Better Postgres backups with hot backup

If you've read our page on Postgres backups using WAL archiving you might've found it a little daunting. That's why this page exists, for doing what they refer to as a Hot Backup. It doesn't allow a Point-In-Time Recover (PITR) like WAL Archiving does, but it's much simpler, and probably more suitable for most situations.

Better compression

I've already covered this on the WAL Archiving page - in short, we're going to use LZO instead of gzip because it's much faster. If you don't have LZO available you can always fallback to gzip.

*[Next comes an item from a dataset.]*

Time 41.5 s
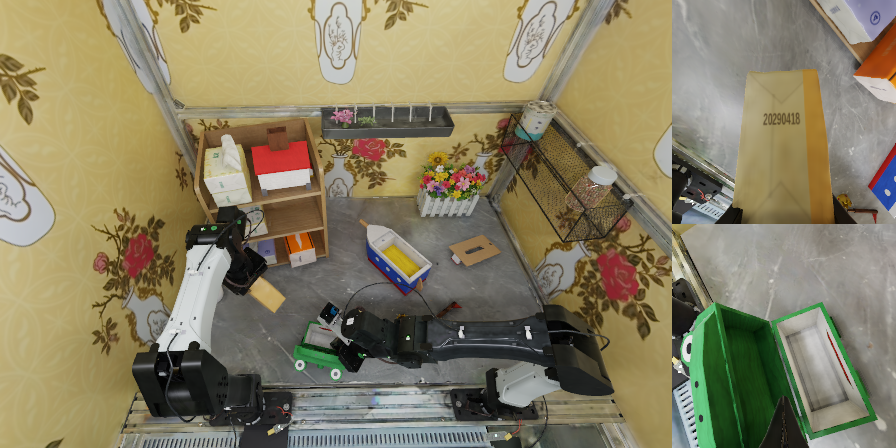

Preparing for live backups

Postgres needs to be configured to archive its Write-Ahead Logs (WAL, aka. transaction logs), which can be applied to a baseline backup for point-in-time recovery.

  1. Make a home for the WAL files

    PG_ROOT=/var/lib/postgresql/8.3
    WAL_DIR=$PG_ROOT/wal_archive
    
    mkdir $WAL_DIR
    chmod 700 WAL_DIR
    chown postgres.postgres WAL_DIR
  2. Enable archiving in postgresql.conf

    archive_mode = on
    #archive_command = 'test ! -f $PG_ROOT/backup_in_progress || cp -i %p $WAL_DIR/%f < /dev/null'
    archive_command = 'test ! -f $PG_ROOT/backup_in_progress || lzop --path=$WAL_DIR %p'
  3. Restart postgres

    invoke-rc.d postgresql-8.3 restart

Taking your backup

This is taken practically verbatim from Postgres' docs. Run it as root.

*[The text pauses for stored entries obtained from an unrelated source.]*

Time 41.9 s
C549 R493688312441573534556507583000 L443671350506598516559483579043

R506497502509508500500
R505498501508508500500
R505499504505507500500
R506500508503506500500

  • /usr/local/sbin/db-export-pgsql-hotbackup

    #! /bin/bash
    #
    # Backup the entire PostgreSQL cluster
    
    case `whoami` in
    root)
            if [ ! -d $PG_BACKUP ]
            then
                    mkdir -m 0700 $PG_BACKUP
            fi
            ;;
    *)
            echo "$0 must be run as root" 1>&2
            exit 1
            ;;
    esac
    
    
    if [ ! -d $PG_BACKUP ]
    then
            echo "ERROR: database backup directory '$PG_BACKUP' does not exist." 1>&2
            exit 1
    fi
    
    if [ ! -f $LZOP ]
    then
            echo "ERROR: lzop compression executable (${LZOP}) not found." 1>&2
            exit 1
    fi
    
    
    PG_ROOT=/var/lib/postgresql/8.3
    WAL_DIR=$PG_ROOT/wal_archive
    PG_BACKUP=/data/pgsqlbackup
    DATE=`date +%Y%m%d-%H%M%S`
    LZOP=/usr/bin/lzop
    
    touch $PG_ROOT/backup_in_progress
    
    sudo -u postgres psql -c "SELECT pg_start_backup('hot_backup');"
    tar -c --use-compress-program $LZOP -vf $PG_BACKUP/${DATE}_postgres_a_data.tar.lzo $PG_ROOT/main/
    sudo -u postgres psql -c "SELECT pg_stop_backup();"
    
    rm $PG_ROOT/backup_in_progress
    sleep 5 # wait for the final WAL file to be archived
    tar -c --use-compress-program $LZOP -vf $PG_BACKUP/${DATE}_postgres_b_wal.tar.lzo $WAL_DIR/
    
    
    if [ -f /etc/redhat-release ]
    then
            /usr/sbin/tmpwatch --mtime 71 $PG_BACKUP
    elif [ -f /etc/debian_version ]
    then
            /usr/sbin/tmpreaper --mtime 71h $PG_BACKUP
    fi
    
    # Run clustering script if it exists
    if [ -x /usr/local/sbin/pg-cluster ]
    then
            /usr/local/sbin/pg-cluster
    fi

Recovery from backup

Follow official docs: http://www.postgresql.org/docs/current/static/continuous-archiving.html :)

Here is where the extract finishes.